The subprocess object itself will run, but the Racket VM does not run at the same pace as the subprocess itself. The child process can be faster or slower, and the way to make them synchronize is by using Events and a bit of thread blocking to sync up timings in Racket code. The best way to ensure a process runs completely is by blocking the Racket thread from continuing until the child process has finished, by doing subprocess-wait.

However, subprocess comes with some gotcha's. The final value we passed args, is not wholely expressive for multiple arguments. In fact, the arguments subprocess takes after all the beginning work, is a multi-argument process, not a simple list of arguments we can supply. This code isn't wide-spread enough to take into considering the arguments we would like to supply.

(define (start-program bin-name . args)
  (define-values (S I O E)
    (apply subprocess
	  `(,(current-output-port)
	    ,(current-input-port)
		stdout
		,(find-executable-path bin-name)
		,@args)))
  (subprocess-wait S))

This works perfectly fine and is very useful.

> (start-program "sleep" "5")
; sleeps for 5 seconds
> (start-program "seq" "10" "15")
10
11
12
13
14
15

The new pain is writing code that is actually fun. Right now, this isn't super fun to use, because you constantly have to declare the binary, then also declare the arguments. Wouldn't it be better to simply capture the binary first as a closure, that way we can apply it later?

Thankfully that's called Currying, which exists in Racket. The concept is capturing a function call with partial arguments, and freezing it as a new procedure, so we can use it later. This is a highly useful method of code writing and has been used in computer science for so long I don't think I could count it out.

To curry in Racket, we can import it from racket/function since it isn't a base library function. We can improve on our start-program function by encapsulating it with curry.

> (define sleeper (curry start-program "sleep"))
> (sleeper "5")
; sleeps for 5 seconds

This is still slightly prone to problems. The binary might not exist, and typing out curry each time seems like user overhead for something we aim to simplify. Surely there must be a way we can test for if the program exists in the system, and then generate code that we can use instantly.

Let's define a new keyword to replace define by using a macro.
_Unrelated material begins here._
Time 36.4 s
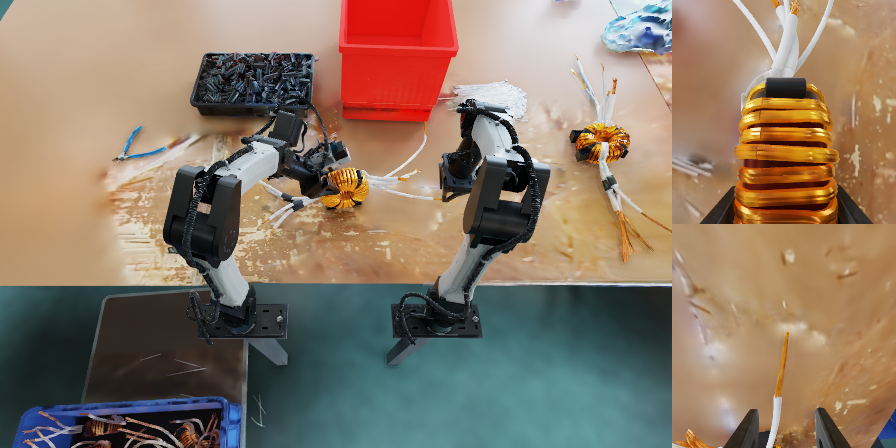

The goal is to provide something that vaguely resembles Lisp macros that exist in Common Lisp (defvar, defun, defparameter, defmacro), so this way we can use it only to create curried processes.

(define-syntax-rule (defproc pname)
 (define pname
  (let ([procpath (find-executable-path (symbol->string 'pname))])
   (if (eqv? #f procpath)
       (error 'defproc "Executable not found, is it installed?")
       (lambda args
        (begin
         (define-values (S I O E)
          (apply
            subprocess
            `(,(current-output-port)
              ,(current-input-port)
              stdout
              ,procpath
              ,@args)))
         (subprocess-wait S)))))))

Oof, that's a mouth-ful, but it works! No longer do we have to explicitly write out a boring define expression, we can just use this macro in it's stead and it will generate the necessary code for us.

> (defproc seq) ; the linux seq command
> (seq "1" "3")
1
2
3
> (defproc ping) ; now for net pinging
> (ping "192.168.1.1")
PING 192.168.1.1 (192.168.1.1) 56(84) bytes of data.
64 bytes from 192.168.1.1: icmp_seq=1 ttl=64 time=0.381 ms
64 bytes from 192.168.1.1: icmp_seq=2 ttl=64 time=0.842 ms

Awesome stuff, right?

I have exhausted all my tiny macros for the moment, so if you made it to the end, thank you for reading and give these macros a try! There is always room for improvement!